Okamoto Shisendō, working within the Kyoto urushi tradition, has rendered the scene of spring fields — 春野 (haruno) — across the rounded surface of this kogo with a discipline that asks no explanation. The tame-nuri ground, a deep amber-suffused red lacquer built through patient layering, gives the surface its characteristic translucency: light enters, shifts, and returns slightly changed. Against this ground, gold maki-e traces dandelions and spring herbs at the foot of an embankment, while fine silver lines describe the edge of a grassy slope — a quiet field on the cusp of bloom.

The interior is nashiji, a technique in which fine gold powder is suspended between lacquer layers, creating a surface that glitters like evening sand under raking light.
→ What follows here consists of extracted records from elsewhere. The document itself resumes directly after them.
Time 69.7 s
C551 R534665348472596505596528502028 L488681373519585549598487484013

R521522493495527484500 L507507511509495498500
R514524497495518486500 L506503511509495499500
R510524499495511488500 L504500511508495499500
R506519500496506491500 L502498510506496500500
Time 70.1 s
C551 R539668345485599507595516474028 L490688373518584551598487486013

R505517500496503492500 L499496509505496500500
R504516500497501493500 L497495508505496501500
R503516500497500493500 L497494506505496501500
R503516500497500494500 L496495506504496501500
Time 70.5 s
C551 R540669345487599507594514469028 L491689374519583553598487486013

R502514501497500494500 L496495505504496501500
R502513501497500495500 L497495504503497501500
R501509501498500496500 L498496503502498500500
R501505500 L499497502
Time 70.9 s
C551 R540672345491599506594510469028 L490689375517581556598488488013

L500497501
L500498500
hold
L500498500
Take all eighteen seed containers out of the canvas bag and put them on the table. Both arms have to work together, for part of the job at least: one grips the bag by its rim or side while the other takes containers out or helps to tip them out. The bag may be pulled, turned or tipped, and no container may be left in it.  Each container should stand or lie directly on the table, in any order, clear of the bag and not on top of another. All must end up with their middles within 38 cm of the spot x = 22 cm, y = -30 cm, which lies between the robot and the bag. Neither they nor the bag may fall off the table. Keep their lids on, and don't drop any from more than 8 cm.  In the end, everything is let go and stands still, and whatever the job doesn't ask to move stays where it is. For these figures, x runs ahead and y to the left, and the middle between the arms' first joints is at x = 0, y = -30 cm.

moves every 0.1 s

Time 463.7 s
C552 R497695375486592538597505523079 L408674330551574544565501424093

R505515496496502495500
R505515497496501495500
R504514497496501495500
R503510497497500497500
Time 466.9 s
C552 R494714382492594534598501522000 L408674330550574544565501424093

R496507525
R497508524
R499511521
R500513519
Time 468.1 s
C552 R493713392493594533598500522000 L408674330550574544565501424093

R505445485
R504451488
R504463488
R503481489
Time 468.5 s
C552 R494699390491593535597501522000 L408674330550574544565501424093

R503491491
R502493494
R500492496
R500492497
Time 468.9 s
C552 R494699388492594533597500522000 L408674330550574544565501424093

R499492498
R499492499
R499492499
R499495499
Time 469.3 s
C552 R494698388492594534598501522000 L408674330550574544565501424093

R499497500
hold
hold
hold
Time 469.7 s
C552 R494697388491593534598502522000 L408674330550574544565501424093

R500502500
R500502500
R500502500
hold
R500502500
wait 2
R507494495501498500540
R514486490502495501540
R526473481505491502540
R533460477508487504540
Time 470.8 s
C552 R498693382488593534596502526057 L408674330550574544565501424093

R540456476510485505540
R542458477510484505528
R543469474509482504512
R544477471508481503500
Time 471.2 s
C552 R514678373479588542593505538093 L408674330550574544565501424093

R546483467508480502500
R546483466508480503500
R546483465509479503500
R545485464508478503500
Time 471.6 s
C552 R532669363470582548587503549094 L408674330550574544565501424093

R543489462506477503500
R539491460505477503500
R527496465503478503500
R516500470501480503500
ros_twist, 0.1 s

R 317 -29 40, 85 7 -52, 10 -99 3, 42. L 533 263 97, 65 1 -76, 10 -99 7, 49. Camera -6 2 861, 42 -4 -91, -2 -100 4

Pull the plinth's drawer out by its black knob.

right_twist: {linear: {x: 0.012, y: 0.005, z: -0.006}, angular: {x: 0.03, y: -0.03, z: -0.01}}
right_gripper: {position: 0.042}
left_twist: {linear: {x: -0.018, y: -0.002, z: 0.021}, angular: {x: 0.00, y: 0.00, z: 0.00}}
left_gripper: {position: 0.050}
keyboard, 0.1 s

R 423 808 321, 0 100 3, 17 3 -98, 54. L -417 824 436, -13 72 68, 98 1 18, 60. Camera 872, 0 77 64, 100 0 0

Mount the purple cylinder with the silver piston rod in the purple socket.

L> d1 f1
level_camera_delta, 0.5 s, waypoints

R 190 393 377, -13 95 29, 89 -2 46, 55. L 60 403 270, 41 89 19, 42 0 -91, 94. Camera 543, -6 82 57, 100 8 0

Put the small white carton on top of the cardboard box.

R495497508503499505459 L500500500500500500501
Here, within the cavity that receives the incense, the nashiji is inscribed with gentle wave forms — lines that suggest both water and wind, the invisible movement of fragrance itself.

*"Spring does not announce itself — it is already present in the patience of the field."*

🔹 [ DEEP-DIVE COMMENTARY ]
Tame-nuri (溜塗) is among the most restrained and technically demanding finishes in classical Kyoto lacquerwork. The name — tame, meaning to store or to accumulate — refers to the way layers of amber-tinted roiro lacquer are built above a dark base, creating a ground that appears to hold warmth within it rather than project it outward. Depending on how light strikes the surface, the color shifts from deep burgundy to a luminous reddish brown, the underlying structure visible as a kind of interior landscape. This quality — depth without display — is precisely why tame-nuri became favored for tea ceremony utensils.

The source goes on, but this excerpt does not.